Medical Health Cluster

4 septiembre, 2022

Vaping in adolescents and young adults: it’s time to act

On June 23, 2022, the US Food and Drug Administration (FDA) denied Juul Labs marketing approval for all JUUL products that are marketed in the USA. JUUL is an electronic nicotine-delivery system (ENDS) that has higher nicotine content than many other devices and has therefore become a public health target for health-care professionals and others who are concerned about people becoming addicted to nicotine and the use of ENDS as a gateway to smoking.

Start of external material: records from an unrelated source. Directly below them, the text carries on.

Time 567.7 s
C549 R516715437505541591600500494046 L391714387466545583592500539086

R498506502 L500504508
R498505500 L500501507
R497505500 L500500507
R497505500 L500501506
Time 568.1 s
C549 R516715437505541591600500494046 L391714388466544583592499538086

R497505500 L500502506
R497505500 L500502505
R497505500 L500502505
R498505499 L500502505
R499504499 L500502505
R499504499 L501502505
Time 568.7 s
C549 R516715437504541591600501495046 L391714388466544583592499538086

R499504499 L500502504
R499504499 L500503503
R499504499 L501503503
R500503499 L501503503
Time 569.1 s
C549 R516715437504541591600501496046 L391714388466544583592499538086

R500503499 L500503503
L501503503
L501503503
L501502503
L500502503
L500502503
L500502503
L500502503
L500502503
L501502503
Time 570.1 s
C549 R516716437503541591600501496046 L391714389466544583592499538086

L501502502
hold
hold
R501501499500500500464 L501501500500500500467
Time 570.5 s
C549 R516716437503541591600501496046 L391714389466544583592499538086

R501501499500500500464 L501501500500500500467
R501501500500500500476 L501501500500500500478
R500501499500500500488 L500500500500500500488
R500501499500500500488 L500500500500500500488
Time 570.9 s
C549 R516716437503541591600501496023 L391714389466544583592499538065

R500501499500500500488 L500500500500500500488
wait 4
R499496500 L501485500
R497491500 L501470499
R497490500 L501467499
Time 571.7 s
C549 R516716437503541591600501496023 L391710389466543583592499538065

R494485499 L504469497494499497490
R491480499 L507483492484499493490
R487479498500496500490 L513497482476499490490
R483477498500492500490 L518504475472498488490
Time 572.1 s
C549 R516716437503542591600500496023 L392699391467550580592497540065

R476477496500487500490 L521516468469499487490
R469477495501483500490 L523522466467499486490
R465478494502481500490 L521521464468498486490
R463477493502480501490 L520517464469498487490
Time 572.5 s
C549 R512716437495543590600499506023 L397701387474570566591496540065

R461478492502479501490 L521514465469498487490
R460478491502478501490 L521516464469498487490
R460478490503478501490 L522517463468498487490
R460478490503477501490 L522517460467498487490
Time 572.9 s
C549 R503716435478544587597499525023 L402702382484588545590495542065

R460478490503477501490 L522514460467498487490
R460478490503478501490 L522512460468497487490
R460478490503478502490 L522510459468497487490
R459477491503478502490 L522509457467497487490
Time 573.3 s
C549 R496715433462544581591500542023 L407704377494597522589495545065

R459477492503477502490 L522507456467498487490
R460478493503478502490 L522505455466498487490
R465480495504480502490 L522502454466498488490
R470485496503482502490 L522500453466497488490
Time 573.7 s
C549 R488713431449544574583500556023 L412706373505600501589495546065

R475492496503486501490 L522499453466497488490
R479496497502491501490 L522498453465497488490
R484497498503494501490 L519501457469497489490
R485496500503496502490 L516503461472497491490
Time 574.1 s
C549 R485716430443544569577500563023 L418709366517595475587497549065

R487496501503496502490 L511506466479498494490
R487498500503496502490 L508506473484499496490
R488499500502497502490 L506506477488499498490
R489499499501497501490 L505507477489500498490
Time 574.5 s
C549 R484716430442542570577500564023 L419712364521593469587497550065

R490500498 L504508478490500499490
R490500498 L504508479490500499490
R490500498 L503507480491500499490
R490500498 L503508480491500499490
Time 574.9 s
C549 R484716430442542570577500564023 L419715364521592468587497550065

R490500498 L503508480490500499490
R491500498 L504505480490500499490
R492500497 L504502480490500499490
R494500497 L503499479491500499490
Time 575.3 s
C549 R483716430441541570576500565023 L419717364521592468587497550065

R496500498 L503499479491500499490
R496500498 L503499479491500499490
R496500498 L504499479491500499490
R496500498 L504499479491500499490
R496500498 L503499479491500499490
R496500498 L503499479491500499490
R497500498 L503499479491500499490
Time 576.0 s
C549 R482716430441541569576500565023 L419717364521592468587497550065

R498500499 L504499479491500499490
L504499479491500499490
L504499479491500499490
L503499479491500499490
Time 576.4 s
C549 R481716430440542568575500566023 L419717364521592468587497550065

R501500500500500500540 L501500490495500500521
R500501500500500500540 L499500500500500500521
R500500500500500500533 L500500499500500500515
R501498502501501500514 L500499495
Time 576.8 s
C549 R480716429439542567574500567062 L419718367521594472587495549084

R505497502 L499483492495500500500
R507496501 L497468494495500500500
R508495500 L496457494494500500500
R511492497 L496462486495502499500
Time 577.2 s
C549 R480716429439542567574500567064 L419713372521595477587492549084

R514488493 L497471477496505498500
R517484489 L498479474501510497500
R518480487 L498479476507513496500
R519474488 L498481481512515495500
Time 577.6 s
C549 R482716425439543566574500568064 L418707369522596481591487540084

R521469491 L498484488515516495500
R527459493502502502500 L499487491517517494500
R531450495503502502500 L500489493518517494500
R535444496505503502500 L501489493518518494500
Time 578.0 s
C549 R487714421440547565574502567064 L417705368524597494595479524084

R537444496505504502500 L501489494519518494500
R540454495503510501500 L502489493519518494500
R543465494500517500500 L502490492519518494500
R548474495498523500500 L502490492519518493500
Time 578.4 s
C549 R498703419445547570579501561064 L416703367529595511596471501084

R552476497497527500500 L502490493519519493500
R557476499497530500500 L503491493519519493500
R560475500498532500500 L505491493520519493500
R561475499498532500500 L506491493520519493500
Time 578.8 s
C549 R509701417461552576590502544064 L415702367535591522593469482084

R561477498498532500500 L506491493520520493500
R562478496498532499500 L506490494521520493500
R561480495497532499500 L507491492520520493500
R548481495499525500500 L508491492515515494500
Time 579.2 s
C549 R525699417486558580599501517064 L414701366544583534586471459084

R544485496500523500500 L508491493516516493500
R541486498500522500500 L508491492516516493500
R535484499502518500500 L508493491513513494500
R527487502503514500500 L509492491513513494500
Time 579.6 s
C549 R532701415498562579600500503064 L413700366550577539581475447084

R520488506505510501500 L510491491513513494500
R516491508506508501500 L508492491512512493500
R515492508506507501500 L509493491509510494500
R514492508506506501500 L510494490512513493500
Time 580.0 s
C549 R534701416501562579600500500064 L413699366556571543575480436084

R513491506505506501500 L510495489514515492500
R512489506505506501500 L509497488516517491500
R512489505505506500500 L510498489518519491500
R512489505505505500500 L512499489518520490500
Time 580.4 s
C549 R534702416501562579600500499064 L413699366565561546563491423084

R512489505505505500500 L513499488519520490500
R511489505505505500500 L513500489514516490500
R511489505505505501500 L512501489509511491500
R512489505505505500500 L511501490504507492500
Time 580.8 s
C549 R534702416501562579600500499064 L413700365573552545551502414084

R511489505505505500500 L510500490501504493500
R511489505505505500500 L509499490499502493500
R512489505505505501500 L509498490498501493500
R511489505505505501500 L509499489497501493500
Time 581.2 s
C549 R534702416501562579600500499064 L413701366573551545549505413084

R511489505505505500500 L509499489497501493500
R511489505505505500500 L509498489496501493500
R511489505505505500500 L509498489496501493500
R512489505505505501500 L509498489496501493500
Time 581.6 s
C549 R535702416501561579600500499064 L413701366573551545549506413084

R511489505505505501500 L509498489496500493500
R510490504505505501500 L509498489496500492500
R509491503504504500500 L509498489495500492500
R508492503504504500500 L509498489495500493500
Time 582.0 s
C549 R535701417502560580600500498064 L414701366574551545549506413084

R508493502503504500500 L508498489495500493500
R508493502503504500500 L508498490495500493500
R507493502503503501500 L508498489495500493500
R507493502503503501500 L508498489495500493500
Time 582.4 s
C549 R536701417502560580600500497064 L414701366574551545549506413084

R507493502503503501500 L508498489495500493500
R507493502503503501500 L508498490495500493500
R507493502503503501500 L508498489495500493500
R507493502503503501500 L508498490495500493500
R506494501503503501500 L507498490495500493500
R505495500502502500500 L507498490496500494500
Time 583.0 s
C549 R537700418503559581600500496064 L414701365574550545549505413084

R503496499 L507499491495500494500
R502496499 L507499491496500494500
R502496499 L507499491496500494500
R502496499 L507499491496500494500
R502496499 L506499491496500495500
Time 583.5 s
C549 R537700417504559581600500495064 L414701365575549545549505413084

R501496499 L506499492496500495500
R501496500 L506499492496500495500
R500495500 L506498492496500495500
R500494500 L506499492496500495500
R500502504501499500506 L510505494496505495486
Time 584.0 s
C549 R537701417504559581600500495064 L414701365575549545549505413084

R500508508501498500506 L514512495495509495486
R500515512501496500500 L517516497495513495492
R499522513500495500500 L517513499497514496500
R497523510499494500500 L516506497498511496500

A day after the FDA announcement, the FDA issued a temporary stay of the order after an application by the company through the US Court of Appeals. This was followed by an administrative stay on July 5, 2022, as the FDA “determined that there were scientific issues unique to the JUUL application that warrant additional review.” The stay was met with dismay within the health-care community and calls into question the FDA’s commitment to tackling the vaping epidemic. A few weeks later, a key FDA tobacco scientist left to join Philip Morris, a major tobacco manufacturer that also sells e-cigarettes, heated tobacco, and oral nicotine products.

It is unsurprising that Juul Labs was quick to oppose the FDA decision, given the known effectiveness of denying marketing approval for tobacco-based products, such as traditional cigarettes, in reducing smoking prevalence. The initial marketing denial order issued by the FDA referred to the JUUL device and four types of pod: 3% and 5% nicotine Virginia tobacco-flavoured pods, and 3% and 5% nicotine menthol-flavoured pods. The menthol flavour, together with many sweet flavours such as gummy bear, vanilla, and custard—all flavours commonly used by ENDS manufacturers—have been criticised as being especially attractive to adolescents and young adults. Furthermore, the US Centers for Disease Control and Prevention (CDC) indicates on their website that approximately two-thirds of JUUL users aged 15–24 years do not know that the devices contain nicotine, which can affect adolescent brain development, with harms continuing into early adulthood. Those who use e-cigarettes are also more likely to start smoking traditional cigarettes than are non-ENDS users.

Other detrimental health effects of ENDS, including cardiopulmonary effects, are known or suspected, despite contrary claims by industry. In 2019, e-cigarette, or vaping, product use associated lung injury (EVALI) was noted in e-cigarette users, with close to 3000 cases reported in the USA by Feb 18, 2020, and 68 deaths. Many cases were thought to be associated with tetrahydrocannabinol (THC)-containing products and vitamin E acetate. More recently, Hariri and colleagues reported in NEJM Evidence a series of four patients with chronic lung disease associated with e-cigarette use. The patients had between a 3-year and an 8-year history of use and reported chest pain and breathlessness. Using imaging techniques, including high-resolution chest CT, the authors observed small airway-centred fibrosis, including constrictive bronchiolitis, and speculated that, given the timing of symptoms, this pattern was most likely due to e-cigarette use. Interestingly, in patients who stopped vaping, there was a partial reversal of disease.

COVID-19 has already left large populations with post-acute lung sequelae, and in a Personal View published in The Lancet Respiratory Medicine on the links between tobacco product use and risks of SARS-CoV-2 infection and COVID-19, Neal Benowitz and colleagues note a five-times increased likelihood of COVID-19 in adolescent and young adult users of e-cigarettes. This figure rose to a nearly seven-times likelihood in those who were also using traditional cigarettes. Clear evidence for the role of cigarette smoking in increasing COVID-19 severity and poor outcomes is also presented by Benowitz and colleagues. As discussed by Jonathan Grigg in a linked Comment, the nicotine hypothesis that proposes a protective effect of nicotine against SARS-CoV-2 infection is based on weak and conflicting evidence, and has been misused by those with vested interests in the sale of tobacco products. He emphasises that ENDS should not be used to reduce COVID-19 risk and, in line with respiratory society recommendations, should not be used for smoking cessation.

The latest CDC statistics show that e-cigarette use in young people is already at alarming levels: in 2021, 11·3% of high school students (about one in nine) used e-cigarettes; the figure was 2·8% (one in 35) for middle school students. There is an urgent need for the FDA, and other health agencies, to act more decisively to prevent a future wave of vaping-associated disease.